After all these are implemented, CISOs can look at protecting their AI models once they are in place. With bigger use cases to come, that may be the subject of a forthcoming column here.

Doomsday scenarios or the big stuff

Beyond focusing on the items discussed above, some CISOs foresee futuristic doomsday-type scenarios to be wary of. For example, what if a tech hacker disliked a particular hedge fund manager and launched a coordinated strike against all of the AI models their firm used to trade?

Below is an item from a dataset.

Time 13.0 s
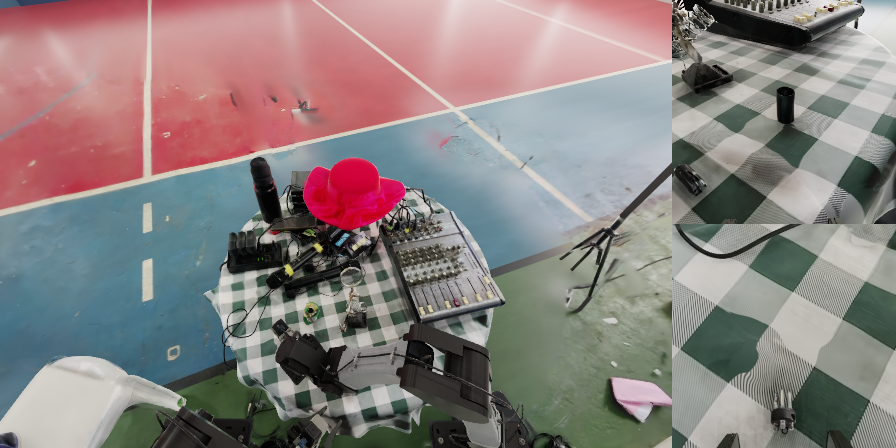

That manipulation of financial trading platforms might cause the company and its investors to lose a great deal of money. Or imagine a bad actor that goes after the self-driving algorithms of automobiles, leading to physical harm. While we all hope these are in the realm of negative speculation at best, it’s not unreasonable to fathom that these types of attacks are possible in the future. And before you say that these models wouldn’t be accessible from the outside world, there is always the risk of an insider threat. Rogue employees exist, and you never know what a disgruntled employee on the opposite of the political spectrum could do. We hope we won’t have to contend with these extreme cases of model contamination for a very long time, if ever. However, security executives and their AI Councils must focus on preventing these risks, however small, from materializing.